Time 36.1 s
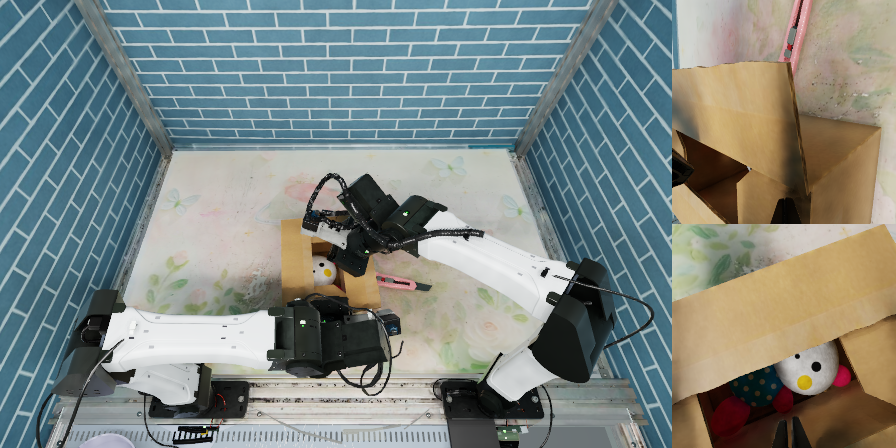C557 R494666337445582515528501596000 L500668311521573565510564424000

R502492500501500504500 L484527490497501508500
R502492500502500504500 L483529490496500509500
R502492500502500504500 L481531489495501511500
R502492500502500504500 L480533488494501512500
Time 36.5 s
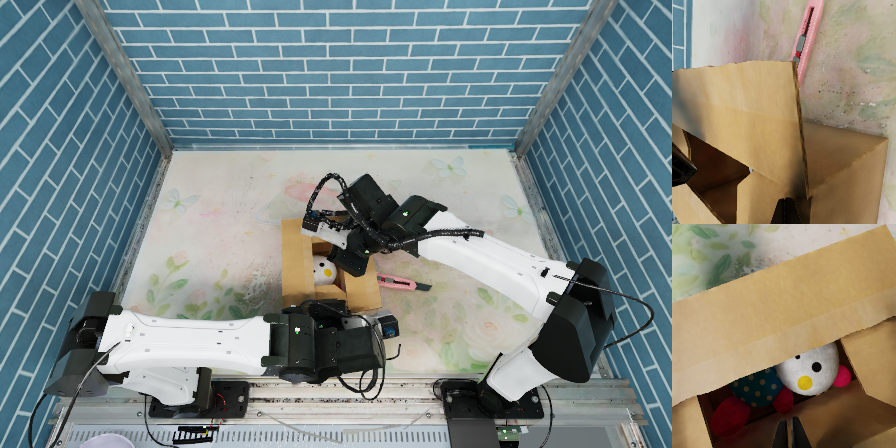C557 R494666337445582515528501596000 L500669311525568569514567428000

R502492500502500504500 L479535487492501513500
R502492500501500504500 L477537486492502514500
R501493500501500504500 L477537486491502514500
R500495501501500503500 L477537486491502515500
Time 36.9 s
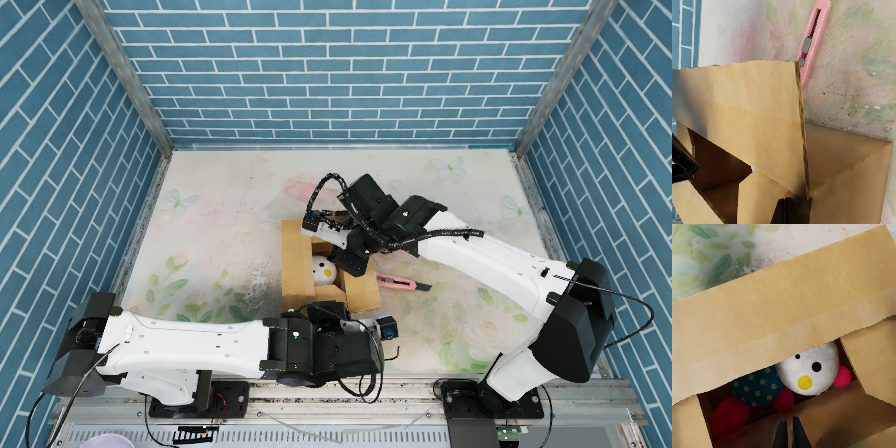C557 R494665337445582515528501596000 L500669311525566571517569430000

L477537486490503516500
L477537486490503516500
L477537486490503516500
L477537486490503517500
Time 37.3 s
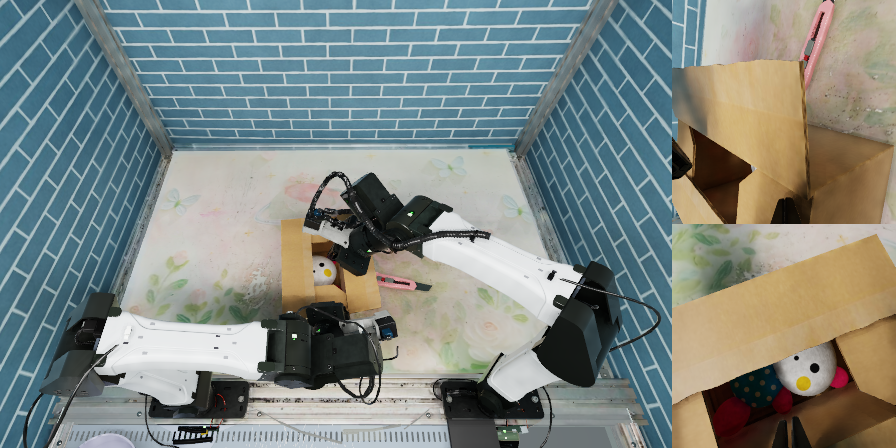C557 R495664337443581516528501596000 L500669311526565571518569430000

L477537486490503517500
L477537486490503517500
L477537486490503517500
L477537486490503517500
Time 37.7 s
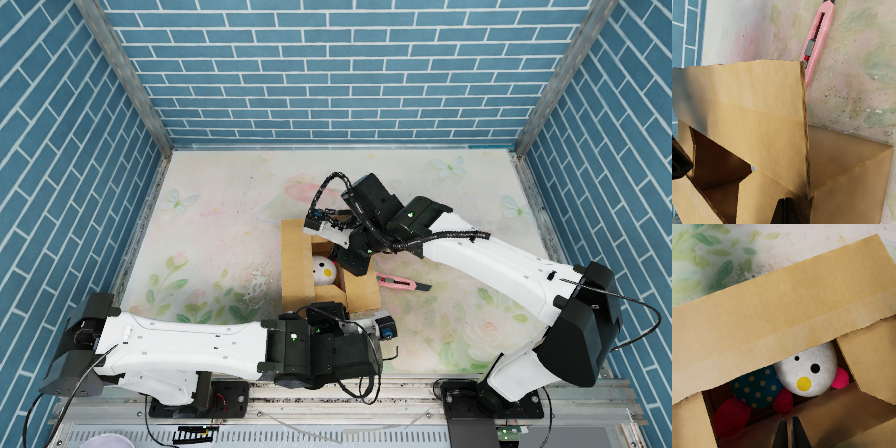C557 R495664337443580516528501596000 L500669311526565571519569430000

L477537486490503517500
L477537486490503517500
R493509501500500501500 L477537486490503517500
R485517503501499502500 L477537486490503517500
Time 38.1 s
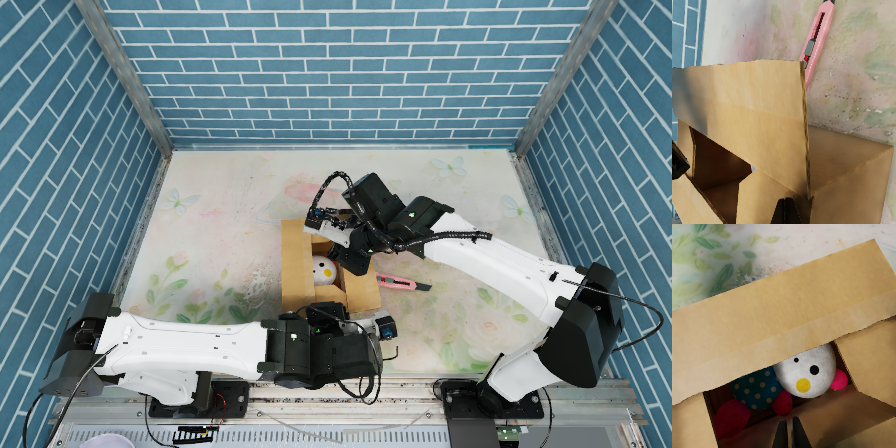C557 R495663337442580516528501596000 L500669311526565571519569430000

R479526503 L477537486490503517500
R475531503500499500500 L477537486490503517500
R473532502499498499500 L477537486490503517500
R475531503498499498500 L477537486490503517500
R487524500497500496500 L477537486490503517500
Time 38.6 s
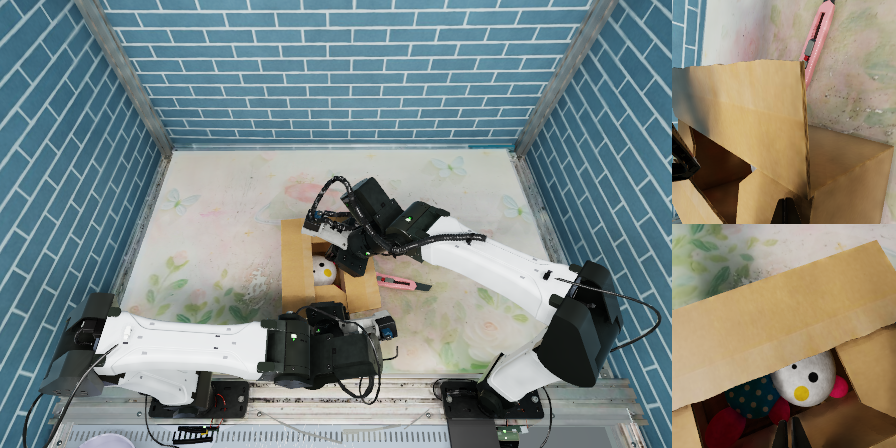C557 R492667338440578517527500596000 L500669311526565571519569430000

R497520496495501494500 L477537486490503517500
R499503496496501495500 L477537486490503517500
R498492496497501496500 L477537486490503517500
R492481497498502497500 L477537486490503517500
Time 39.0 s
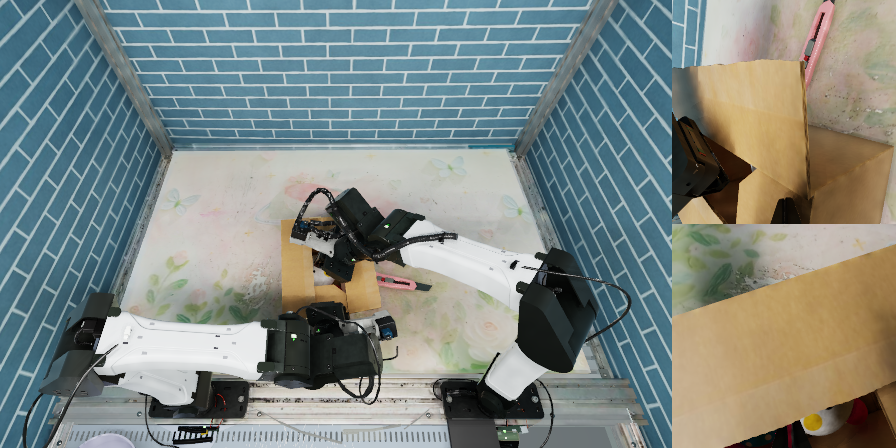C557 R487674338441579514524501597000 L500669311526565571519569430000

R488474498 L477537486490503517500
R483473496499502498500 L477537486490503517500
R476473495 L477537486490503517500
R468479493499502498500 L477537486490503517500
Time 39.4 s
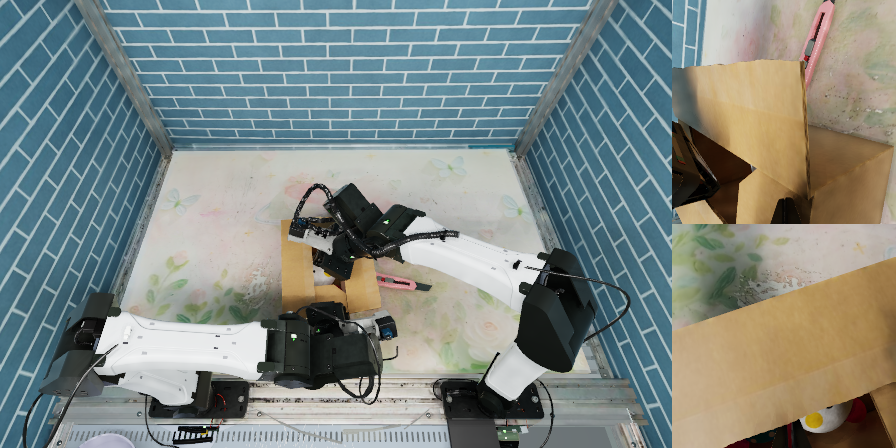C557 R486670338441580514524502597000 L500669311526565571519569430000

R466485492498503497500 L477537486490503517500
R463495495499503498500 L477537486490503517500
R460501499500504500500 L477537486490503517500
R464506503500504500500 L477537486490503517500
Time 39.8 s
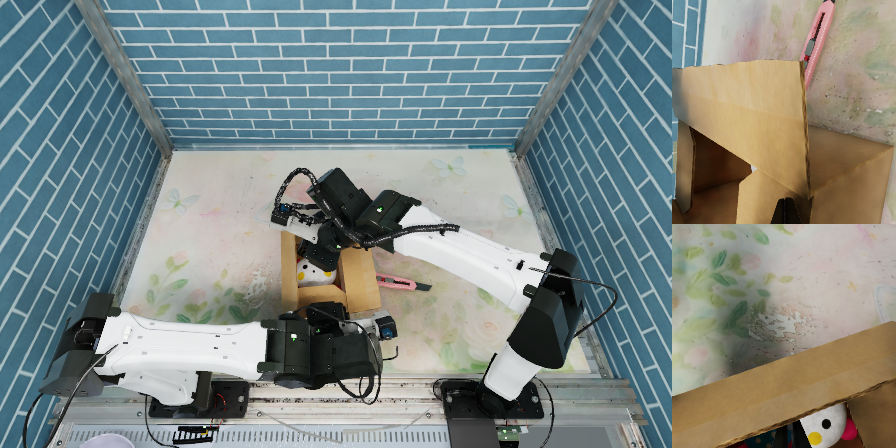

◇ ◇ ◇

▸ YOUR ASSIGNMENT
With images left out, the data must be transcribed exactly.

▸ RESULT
Time 36.1 s
C557 R494666337445582515528501596000 L500668311521573565510564424000

R502492500501500504500 L484527490497501508500
R502492500502500504500 L483529490496500509500
R502492500502500504500 L481531489495501511500
R502492500502500504500 L480533488494501512500
Time 36.5 s
C557 R494666337445582515528501596000 L500669311525568569514567428000

R502492500502500504500 L479535487492501513500
R502492500501500504500 L477537486492502514500
R501493500501500504500 L477537486491502514500
R500495501501500503500 L477537486491502515500
Time 36.9 s
C557 R494665337445582515528501596000 L500669311525566571517569430000

L477537486490503516500
L477537486490503516500
L477537486490503516500
L477537486490503517500
Time 37.3 s
C557 R495664337443581516528501596000 L500669311526565571518569430000

L477537486490503517500
L477537486490503517500
L477537486490503517500
L477537486490503517500
Time 37.7 s
C557 R495664337443580516528501596000 L500669311526565571519569430000

L477537486490503517500
L477537486490503517500
R493509501500500501500 L477537486490503517500
R485517503501499502500 L477537486490503517500
Time 38.1 s
C557 R495663337442580516528501596000 L500669311526565571519569430000

R479526503 L477537486490503517500
R475531503500499500500 L477537486490503517500
R473532502499498499500 L477537486490503517500
R475531503498499498500 L477537486490503517500
R487524500497500496500 L477537486490503517500
Time 38.6 s
C557 R492667338440578517527500596000 L500669311526565571519569430000

R497520496495501494500 L477537486490503517500
R499503496496501495500 L477537486490503517500
R498492496497501496500 L477537486490503517500
R492481497498502497500 L477537486490503517500
Time 39.0 s
C557 R487674338441579514524501597000 L500669311526565571519569430000

R488474498 L477537486490503517500
R483473496499502498500 L477537486490503517500
R476473495 L477537486490503517500
R468479493499502498500 L477537486490503517500
Time 39.4 s
C557 R486670338441580514524502597000 L500669311526565571519569430000

R466485492498503497500 L477537486490503517500
R463495495499503498500 L477537486490503517500
R460501499500504500500 L477537486490503517500
R464506503500504500500 L477537486490503517500
Time 39.8 s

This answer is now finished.